Dice el Papa Benedicto XVI: “La forma en que el hombre entra en contacto con la verdad del ser no es la forma del saber, sino la del comprender: comprender el sentido al que uno se ha entregado. Y podemos añadir que sólo en la permanencia es posible la comprensión, no fuera de ella. Una cosa no sucede sin la otra, ya que comprender significa asir y entender el sentido que se ha recibido como fundamento, como sentido” (69). Comprender es captar el fundamento sobre el que nos mantenemos como sentido y como verdad: reconocer el fundamento significa sentido. La comprensión no sólo no se contrapone a la fe, sino que constituye su auténtico contenido. La comprensión del mundo nace exclusivamente de la fe.
La fe es encontrar un tú que me sostiene y que, en medio de todas las carencias y de la última y definitiva carencia que comporta el encuentro humano, regala la promesa de un amor indestructible que no sólo ansía la eternidad, sino que la otorga. La fe cristiana vive de que existe un entendimiento que me conoce y que me ama; de que puedo confiarme a él con la seguridad de un niño que en el tú de la madre ve resueltos todos sus problemas. Por eso la fe, la confianza y el amor son, al fin de cuentas, una misma cosa, y todos los contenidos en torno a los cuales gira la fe no son sino aspectos concretos del cambio radical, del “yo creo en ti”, del descubrimiento de Dios en el rostro del hombre Jesús de Nazaret.

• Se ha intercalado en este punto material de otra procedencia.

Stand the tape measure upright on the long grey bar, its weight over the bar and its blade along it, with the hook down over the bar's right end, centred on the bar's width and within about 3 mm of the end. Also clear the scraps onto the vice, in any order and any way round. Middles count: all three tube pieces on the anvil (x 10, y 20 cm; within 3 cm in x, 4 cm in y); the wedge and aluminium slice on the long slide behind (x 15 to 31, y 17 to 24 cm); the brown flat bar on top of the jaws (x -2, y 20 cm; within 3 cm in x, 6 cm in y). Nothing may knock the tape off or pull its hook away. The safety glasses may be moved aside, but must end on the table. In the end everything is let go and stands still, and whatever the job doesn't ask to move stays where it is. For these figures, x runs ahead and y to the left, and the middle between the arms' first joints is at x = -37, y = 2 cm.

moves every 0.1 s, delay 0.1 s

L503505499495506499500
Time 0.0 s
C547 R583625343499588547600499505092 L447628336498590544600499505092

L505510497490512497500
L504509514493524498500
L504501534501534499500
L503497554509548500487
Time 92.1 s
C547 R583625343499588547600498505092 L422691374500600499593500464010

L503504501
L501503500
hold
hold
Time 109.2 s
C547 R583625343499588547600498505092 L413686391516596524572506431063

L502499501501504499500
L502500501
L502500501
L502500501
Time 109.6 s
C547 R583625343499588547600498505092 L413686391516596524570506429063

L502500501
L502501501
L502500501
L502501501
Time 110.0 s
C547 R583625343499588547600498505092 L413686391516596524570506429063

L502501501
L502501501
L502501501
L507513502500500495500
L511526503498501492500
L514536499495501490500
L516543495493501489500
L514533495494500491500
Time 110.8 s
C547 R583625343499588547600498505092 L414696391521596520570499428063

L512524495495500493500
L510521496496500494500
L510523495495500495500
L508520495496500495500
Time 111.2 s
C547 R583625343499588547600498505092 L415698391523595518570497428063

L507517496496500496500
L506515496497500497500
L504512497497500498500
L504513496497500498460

Todas las reflexiones de este libro giran en torno a la forma fundamental de la confesión: yo creo en ti, Jesús de Nazaret, como sentido (“Logos”) del mundo y de mi vida, dice Ratzinger.
San Juan Crisóstomo dice que la fe nos hace conservar la imagen de Dios que se imprime en el Bautismo, porque aunque esta impresión la haga la Sangre de Cristo para que nunca se borre, es necesario resguardarla en la caja de las buenas obras (Hom 6, 1 In Joan).
Hemos de pedir al Señor tener amor a nuestra cruz, al sufrimiento. Jesús nos podría decir señalando su corazón:
̶ “Hijo mío, escóndete en esta llaga y toma fuerza de ella para llevar la cruz que te he preparado”.